• BUGÜNKÜ YENİ ASIR
  • Namaz Vakitleri
  • VavTv Canlı Yayın
Önce insan sonra sanatçı olabilmek... HÜROL DAĞDELEN

Önce insan sonra sanatçı olabilmek...

hurol.dagdelen@yeniasir.com.tr Tüm yazıları
Giriş Tarihi: 01 Mart 2010, 18:40
Türk insanı, hep şu kavramlar arasında sıkışır kalır yıllardır, sanatçı-oyuncu, sanatçı-şarkıcı...
Medya da bunu sürekli "körükler". Çünkü basının genelinde, magazine bakanların çoğu sanatçı ile şarkıcıyı hep aynı kefeye koyar, işlerine böyle gelir çünkü...
Ahbap-çavuş ilişkinin bir sonucudur bu...

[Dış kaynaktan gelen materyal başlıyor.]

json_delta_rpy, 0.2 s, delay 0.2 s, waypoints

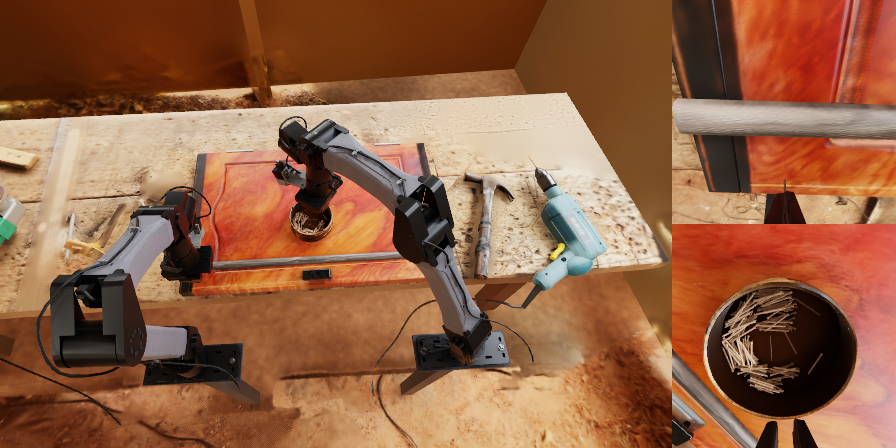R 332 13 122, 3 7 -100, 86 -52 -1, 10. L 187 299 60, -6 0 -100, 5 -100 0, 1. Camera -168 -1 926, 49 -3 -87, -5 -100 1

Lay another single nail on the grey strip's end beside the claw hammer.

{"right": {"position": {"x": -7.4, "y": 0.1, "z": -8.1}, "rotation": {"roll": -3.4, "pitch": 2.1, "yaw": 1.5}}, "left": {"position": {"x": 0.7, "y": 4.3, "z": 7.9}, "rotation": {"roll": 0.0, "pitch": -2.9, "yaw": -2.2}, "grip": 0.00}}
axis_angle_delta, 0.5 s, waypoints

"Bak haberimi yaparken, beni sanatçı yaz" diyen binlerce sıradan isim bilirim ben...
Sesinin ya da fiziğinin güzel oluşu öne çıkarılınca, "sanatçı" tacını takmak ister, yerden bitme...
Oysa kazın ayağı öyle değil.
***
Türkiye, şu birkaç gündür, uyuşturucu kullanmasıyla gündeme gelen megastar Tarkan'la yatıp kalkıyor.

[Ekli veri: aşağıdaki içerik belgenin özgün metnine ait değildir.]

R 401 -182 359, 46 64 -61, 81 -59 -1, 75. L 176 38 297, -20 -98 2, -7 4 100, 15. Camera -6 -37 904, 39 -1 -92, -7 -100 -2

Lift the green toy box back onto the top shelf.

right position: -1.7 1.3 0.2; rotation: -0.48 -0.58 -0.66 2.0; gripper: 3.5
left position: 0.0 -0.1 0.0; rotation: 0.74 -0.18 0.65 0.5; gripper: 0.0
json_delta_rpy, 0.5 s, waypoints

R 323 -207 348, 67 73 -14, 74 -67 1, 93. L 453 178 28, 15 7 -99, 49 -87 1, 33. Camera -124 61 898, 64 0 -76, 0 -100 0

Adam suçlu, güçlü... Gençlere kötü örnek olması bir yana, kendisini öyle bir şişirmişiz ki, her suçlamaya bir kulp da buluyor.

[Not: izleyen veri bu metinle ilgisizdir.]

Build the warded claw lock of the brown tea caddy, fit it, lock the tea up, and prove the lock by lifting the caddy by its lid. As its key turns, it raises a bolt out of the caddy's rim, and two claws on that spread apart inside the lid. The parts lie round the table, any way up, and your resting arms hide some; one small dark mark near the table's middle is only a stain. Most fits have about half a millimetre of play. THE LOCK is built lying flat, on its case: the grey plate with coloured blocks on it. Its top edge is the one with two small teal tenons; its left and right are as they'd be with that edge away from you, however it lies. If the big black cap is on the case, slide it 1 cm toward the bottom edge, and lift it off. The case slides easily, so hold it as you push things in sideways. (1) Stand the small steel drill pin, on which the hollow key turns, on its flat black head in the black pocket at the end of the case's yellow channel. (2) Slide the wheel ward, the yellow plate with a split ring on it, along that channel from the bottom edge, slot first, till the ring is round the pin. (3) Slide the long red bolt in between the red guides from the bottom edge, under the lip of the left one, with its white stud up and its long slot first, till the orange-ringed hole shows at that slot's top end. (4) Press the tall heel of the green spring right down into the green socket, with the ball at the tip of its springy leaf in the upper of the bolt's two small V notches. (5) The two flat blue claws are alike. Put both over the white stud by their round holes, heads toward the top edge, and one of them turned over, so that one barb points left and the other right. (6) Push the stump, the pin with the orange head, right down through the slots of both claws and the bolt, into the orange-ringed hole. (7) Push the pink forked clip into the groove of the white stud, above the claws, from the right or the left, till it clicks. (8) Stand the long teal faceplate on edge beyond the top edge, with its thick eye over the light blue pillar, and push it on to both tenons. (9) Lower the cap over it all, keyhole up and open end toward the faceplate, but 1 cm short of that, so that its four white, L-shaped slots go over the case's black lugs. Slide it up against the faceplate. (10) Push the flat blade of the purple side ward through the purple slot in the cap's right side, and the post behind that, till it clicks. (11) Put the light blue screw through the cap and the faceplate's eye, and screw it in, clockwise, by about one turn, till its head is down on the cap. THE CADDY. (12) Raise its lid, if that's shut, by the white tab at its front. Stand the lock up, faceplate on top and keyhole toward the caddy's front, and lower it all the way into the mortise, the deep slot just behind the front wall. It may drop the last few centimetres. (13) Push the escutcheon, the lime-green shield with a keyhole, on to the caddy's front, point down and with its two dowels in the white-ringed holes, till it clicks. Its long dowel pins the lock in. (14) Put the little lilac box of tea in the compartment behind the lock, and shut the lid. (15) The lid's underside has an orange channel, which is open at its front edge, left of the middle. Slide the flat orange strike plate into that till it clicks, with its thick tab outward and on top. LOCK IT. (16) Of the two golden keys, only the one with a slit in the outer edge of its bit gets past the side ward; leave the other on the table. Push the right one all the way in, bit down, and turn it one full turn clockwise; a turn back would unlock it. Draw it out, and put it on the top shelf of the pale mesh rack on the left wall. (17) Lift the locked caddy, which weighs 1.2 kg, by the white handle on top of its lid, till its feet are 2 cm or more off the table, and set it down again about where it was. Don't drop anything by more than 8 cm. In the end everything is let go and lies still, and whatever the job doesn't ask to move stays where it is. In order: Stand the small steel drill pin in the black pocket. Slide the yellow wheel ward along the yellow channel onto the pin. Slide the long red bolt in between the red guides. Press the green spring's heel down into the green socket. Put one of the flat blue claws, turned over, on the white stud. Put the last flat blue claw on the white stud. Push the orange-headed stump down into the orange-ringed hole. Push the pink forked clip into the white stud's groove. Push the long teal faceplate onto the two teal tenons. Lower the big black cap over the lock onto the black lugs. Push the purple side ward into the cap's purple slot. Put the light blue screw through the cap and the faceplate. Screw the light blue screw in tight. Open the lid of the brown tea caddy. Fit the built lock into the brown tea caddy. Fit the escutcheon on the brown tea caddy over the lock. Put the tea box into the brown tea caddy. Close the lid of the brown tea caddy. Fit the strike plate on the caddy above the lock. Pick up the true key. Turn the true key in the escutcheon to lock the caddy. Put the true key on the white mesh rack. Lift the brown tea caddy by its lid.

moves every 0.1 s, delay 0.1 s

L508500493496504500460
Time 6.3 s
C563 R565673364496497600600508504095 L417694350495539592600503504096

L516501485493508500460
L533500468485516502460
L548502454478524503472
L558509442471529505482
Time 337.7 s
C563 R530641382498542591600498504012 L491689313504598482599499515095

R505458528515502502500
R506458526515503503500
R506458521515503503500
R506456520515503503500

Bir habere göre önce "şoförüm içmiştir" diye savunuyor kendisini, sonra da polis sorguda bastırınca "Evet ben kullanıyorum ama gençlere kötü örnek olmak istemedim" deyiveriyor.
Kaçışın bir başka yolu.
İşte bunun adı sanatçı, hem de "Megastar!"... Oysa mertlik nerede; bir öyle, bir böyle...
Son skandalı da "Sanatçı olmasaydım, polis olmak isterdim" lafı... Belli ki, polisle ara sıcak yapmak istiyor.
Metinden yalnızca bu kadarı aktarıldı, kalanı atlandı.